Standard Chartered Bank’s launch of its ambitious AfricaÔÇôwide project called ‘Nets for Life’ in Maun, Botswana, recently, is part of a three-year USD 12 million initiative designed to reduce the transmission of the malarial parasite through improved preventive measures.
As part of the initiative, the Bank has entered into a partnership with Episcopal Relief and Development (ERD) to embark on a program which has already distributed 1 million long lasting Insecticide Treated Nets since 2006.
It has been indicated that, in addition to SC’s financial commitment and on-the-ground support for the program, the Bank has been instrumental in setting up a robust governance structure around the entire program and has ensured representation in all the key governance committees.
Speaking at the occasion of the launch of the initiative at the Maun kgotla amid ululations and clatter of applause, the Chief Executive Officer of the Bank’s Botswana branch, David Cutting, said that distribution of long lasting Insecticide Treated Nets is being complemented by parallel educational programs which will raise awareness on the long term sustainable use of nets.
“Our primary focus is on the most vulnerable people: children under the age of 5, pregnant women, the chronologically ill and the elderly,” stated Cutting. In addition he said that a total of 40 community agents have been trained and they will be visiting homes, and using local community gatherings to carry out educational programs.
Dr Kolaatamo Malefho, Deputy Permanent Secretary at the Ministry of Health noted that Government would continue to make the call to the private sector to partner with Government in its Endeavour to better the lives of local communities.

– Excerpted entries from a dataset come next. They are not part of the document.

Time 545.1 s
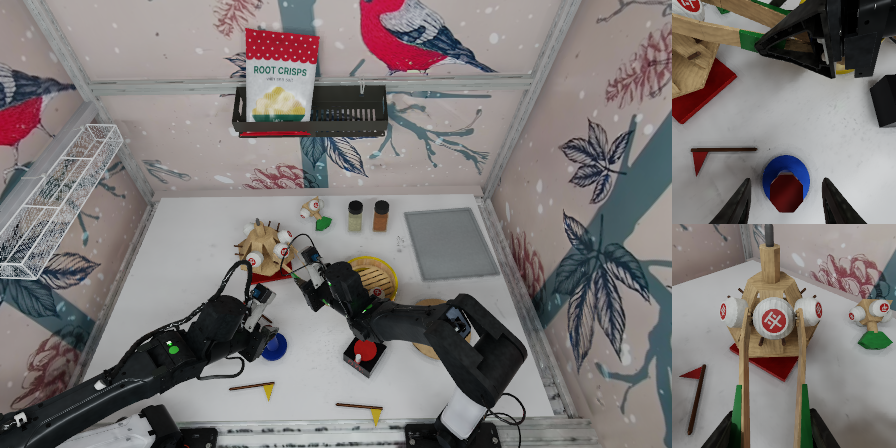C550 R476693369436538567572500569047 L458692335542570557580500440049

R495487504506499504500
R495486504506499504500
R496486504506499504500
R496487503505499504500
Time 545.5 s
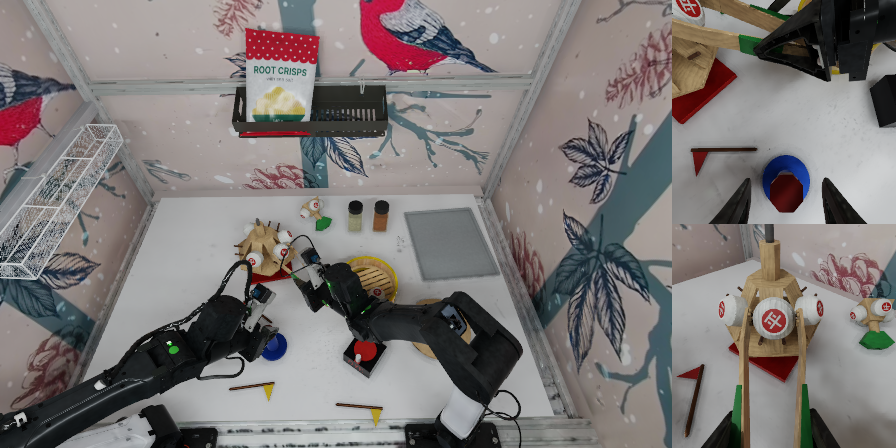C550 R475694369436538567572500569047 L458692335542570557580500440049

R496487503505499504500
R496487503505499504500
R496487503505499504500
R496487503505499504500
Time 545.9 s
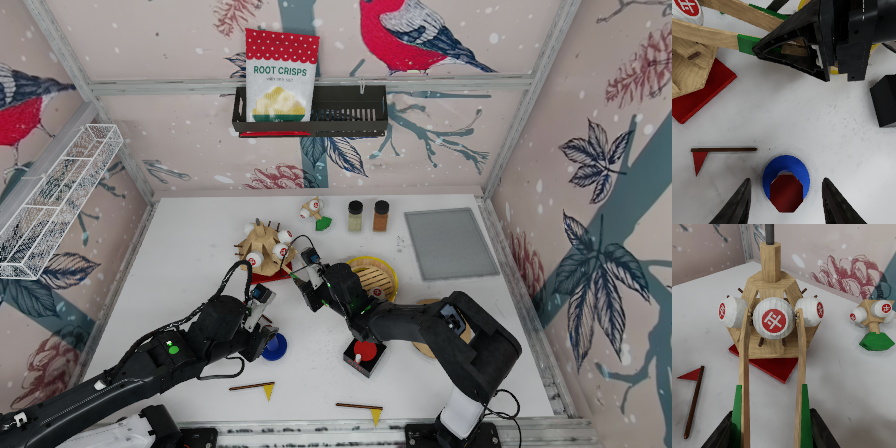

He said, “I would like to remind the nation that malaria kills more people, especially children and pregnant women, than any other disease on this planet.”
Malefho added that there is ample evidence to suggest that the fight against malaria can not be won by any one single entity without the cooperation of other stakeholders. He said that not even Government can combat malaria on its own despite increasing focus to fight the disease.
“This, therefore, calls for every responsible citizen to contribute towards rolling back malaria,” cautioned the senior Health Official who also urged organizations like SC Bank’s to “step up to help us make a sustainable difference in the lives of our people”.
According to S C B of Botswana’s Head of Communications and Public Affairs, Thabi Letsunyane, it has been decided that due to considerable success of the Nets for life program, a second phase will be initiated in 2009 in which US 50 million is expected to be raised for distribution of a minimum of 5 million long lasting insecticide treated nets (LLITNs) over the next five years.
“It is intended that the Bank’ focus will be to increase its staff engagement in Nets for Life; training them as materials agents, allowing them to assist in distribution and education locally,” said Cutting. The CEO also took the opportunity to acknowledge and thank the Bank’s partners, the ERD though its head, Susan Lassen who attended the launch both with the Right Reverend Bishop Trevor Mwamba of the Anglican Diocese of Botswana.
The Clinton Foundation was also acknowledged as having co-sponsored the project up to implementation.
It has been reported by the Bank authorities that since April, 2006 a total of over 5,000 malaria agents have been trained and 1, 000, 000 nets have already been distributed in at least 14 countries.
The countries, which form the list earmarked for the first phase include; Angola, Burundi, Democratic Republic of Congo and Ghana. Liberia, Kenya, Madagascar, Malawi, Mozambique, Namibia and Nigeria are also the benefactors of the Nets for Life project, as well as Uganda, Tanzania and Zambia.
Letsunyane told the Sunday Standard that the initiative is part of the Banks long standing policy on social responsibility towards communities.